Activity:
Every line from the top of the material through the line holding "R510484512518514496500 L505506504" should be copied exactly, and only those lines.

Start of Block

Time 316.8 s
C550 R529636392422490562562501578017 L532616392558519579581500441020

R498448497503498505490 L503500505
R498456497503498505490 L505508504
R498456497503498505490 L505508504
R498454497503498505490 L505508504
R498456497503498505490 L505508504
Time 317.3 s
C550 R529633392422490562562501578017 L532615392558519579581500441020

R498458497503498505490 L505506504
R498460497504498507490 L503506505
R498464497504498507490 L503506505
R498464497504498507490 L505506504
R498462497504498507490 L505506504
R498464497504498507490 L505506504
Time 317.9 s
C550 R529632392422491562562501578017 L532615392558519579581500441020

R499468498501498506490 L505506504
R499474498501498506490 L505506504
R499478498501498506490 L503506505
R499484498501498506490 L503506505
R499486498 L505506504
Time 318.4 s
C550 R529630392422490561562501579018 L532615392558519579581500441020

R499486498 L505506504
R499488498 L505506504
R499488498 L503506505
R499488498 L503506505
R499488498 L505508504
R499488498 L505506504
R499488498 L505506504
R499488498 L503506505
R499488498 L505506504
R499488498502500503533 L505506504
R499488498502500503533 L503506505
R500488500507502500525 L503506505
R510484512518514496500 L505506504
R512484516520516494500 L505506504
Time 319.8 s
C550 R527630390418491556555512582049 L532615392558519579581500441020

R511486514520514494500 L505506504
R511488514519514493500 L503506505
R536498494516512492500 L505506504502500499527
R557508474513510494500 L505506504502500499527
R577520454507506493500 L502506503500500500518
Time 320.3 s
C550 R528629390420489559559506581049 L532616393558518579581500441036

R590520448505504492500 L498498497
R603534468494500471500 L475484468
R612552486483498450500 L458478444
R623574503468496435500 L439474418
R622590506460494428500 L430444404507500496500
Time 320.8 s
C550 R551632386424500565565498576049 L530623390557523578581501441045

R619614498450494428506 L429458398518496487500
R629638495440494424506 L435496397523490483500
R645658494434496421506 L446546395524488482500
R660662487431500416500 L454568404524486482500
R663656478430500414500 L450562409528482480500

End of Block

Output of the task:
Time 316.8 s
C550 R529636392422490562562501578017 L532616392558519579581500441020

R498448497503498505490 L503500505
R498456497503498505490 L505508504
R498456497503498505490 L505508504
R498454497503498505490 L505508504
R498456497503498505490 L505508504
Time 317.3 s
C550 R529633392422490562562501578017 L532615392558519579581500441020

R498458497503498505490 L505506504
R498460497504498507490 L503506505
R498464497504498507490 L503506505
R498464497504498507490 L505506504
R498462497504498507490 L505506504
R498464497504498507490 L505506504
Time 317.9 s
C550 R529632392422491562562501578017 L532615392558519579581500441020

R499468498501498506490 L505506504
R499474498501498506490 L505506504
R499478498501498506490 L503506505
R499484498501498506490 L503506505
R499486498 L505506504
Time 318.4 s
C550 R529630392422490561562501579018 L532615392558519579581500441020

R499486498 L505506504
R499488498 L505506504
R499488498 L503506505
R499488498 L503506505
R499488498 L505508504
R499488498 L505506504
R499488498 L505506504
R499488498 L503506505
R499488498 L505506504
R499488498502500503533 L505506504
R499488498502500503533 L503506505
R500488500507502500525 L503506505
R510484512518514496500 L505506504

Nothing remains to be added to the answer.